What this means however, that you can lower your overall stress by tackling some of the simpler things on the list: practices such as eating regular meals, exercising moderately, getting enough sleep and avoiding food sensitivities can make a significant impact. This will lower your load of stresses significantly and bring you farther from your tipping point.

The next step is to bring in practices to activate the relaxation response on a regular basis: meditation, time in nature, breathing exercises, heartrate variability, along with body work that calms the nervous system such as acupuncture, osteopathy and massage. Each of these practices will have a positive impact on your hormone balance, whether it’s irregular periods with PCOS, hot flashes at perimenopause or mood swings with PMS

3. Gut Health

The link between your gut and your hormones is one that many people are not aware of. Let’s start with the pathway that your body uses to clear out estrogen, when all systems are functioning optimally:

  1. Estrogen is first sent to the liver where it is deactivated

  2. It then passes into bile to be excreted into the intestines.

  3. Estrogen ideally stays inactivated, where it then exits the body though the stool.

When the gut microbiome is out of balance, certain bacteria which are now termed the “estrobolome” produce an enzyme called beta-glucuronidase that reactivates estrogen so that it goes back into circulation. Similarly, if you are chronically constipated estrogen is not being eliminated very effectively and is also being reabsorbed. Both of these situations create an excessive load of estrogen.

When estrogen is out of balance, and specifically being recirculated, we end up with an excess of estrogen, also called estrogen dominance that can cause many symptoms of hormone imbalance: heavy periods, painful periods, difficult PMS, breast tenderness, bloating and weight gain. It can also contribute to the long-term risk of conditions such as uterine fibroids and breast cancer.

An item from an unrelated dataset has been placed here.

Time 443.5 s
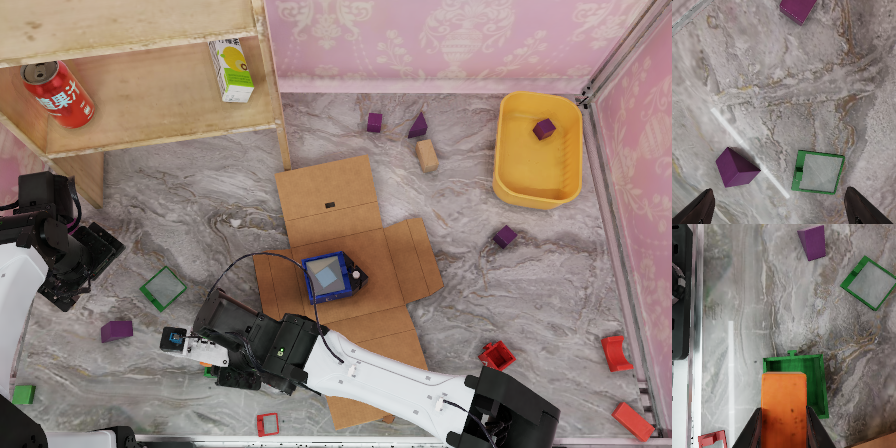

Steps you can take to balance your estrogen through the gut:

  1. Eat more vegetables and increase fibre intake: Fibre from vegetables especially helps to create a healthy microbiome, and reduce beta-glucuronidase activity.

  2. Reduce sugar and alcohol, both of which negatively affect your microbiome and how you clear out estrogen.

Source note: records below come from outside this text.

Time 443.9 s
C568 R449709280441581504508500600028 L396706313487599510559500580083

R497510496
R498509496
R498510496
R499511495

  3. Take a probiotic: Even simple probiotics such as Lactobacillus acidophilus can improve your estrogen metabolism by decreasing the activity of beta-glucuronidase.

  4. Get help with clearing out the ‘bad bugs’– yeast, bacteria and parasites. With the right nutrition plan, anti-microbial supplements and a good probiotic we can very easily restore balance to the gut microbiome in a way that can profoundly help your hormone balance.

Focusing on the gut is  the number one treatment for PMS mood swings, breast tenderness, bloating, food cravings. Rebalancing the gut microbiome, especially clearing yeast, adding fibre can make a phenomenal difference.

What’s Next?

If you would like to really understand your hormone balance, and get to the root cause we begin by assessing each of these three categories: nutrition and blood sugar balance, stress levels, and gut health. It is remarkable how the body will bring hormones into balance when you treat the underlying cause. Hormones are truly my passion, and understanding how everything interconnects to create balance in mood, energy, motivation, fertility and outlook is a gratifying process with amazing results.